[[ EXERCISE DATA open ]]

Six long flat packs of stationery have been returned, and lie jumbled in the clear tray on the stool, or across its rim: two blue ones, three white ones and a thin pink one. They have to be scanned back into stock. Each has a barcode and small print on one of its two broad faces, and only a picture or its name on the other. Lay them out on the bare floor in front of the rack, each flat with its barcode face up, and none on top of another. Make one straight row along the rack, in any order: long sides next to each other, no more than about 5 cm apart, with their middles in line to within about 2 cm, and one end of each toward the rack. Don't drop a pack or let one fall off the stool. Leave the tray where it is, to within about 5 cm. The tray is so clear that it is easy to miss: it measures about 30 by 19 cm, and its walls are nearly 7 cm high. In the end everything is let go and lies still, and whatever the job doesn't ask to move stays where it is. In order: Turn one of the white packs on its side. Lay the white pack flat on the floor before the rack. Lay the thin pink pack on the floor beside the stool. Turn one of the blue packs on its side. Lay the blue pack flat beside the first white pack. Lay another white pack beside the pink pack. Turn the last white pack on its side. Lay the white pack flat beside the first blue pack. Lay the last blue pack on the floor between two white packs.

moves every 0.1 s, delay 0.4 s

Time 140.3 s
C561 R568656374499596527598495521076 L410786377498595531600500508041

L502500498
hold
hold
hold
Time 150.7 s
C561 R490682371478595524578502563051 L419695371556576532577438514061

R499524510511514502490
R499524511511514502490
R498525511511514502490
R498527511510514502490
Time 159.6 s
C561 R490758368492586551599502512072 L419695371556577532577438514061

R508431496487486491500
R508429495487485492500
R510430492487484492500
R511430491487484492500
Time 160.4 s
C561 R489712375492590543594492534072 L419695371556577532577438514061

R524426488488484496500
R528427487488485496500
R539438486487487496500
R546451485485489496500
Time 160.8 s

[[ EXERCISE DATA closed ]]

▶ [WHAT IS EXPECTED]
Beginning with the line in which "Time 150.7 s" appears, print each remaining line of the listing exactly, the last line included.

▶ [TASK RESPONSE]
Time 150.7 s
C561 R490682371478595524578502563051 L419695371556576532577438514061

R499524510511514502490
R499524511511514502490
R498525511511514502490
R498527511510514502490
Time 159.6 s
C561 R490758368492586551599502512072 L419695371556577532577438514061

R508431496487486491500
R508429495487485492500
R510430492487484492500
R511430491487484492500
Time 160.4 s
C561 R489712375492590543594492534072 L419695371556577532577438514061

R524426488488484496500
R528427487488485496500
R539438486487487496500
R546451485485489496500
Time 160.8 s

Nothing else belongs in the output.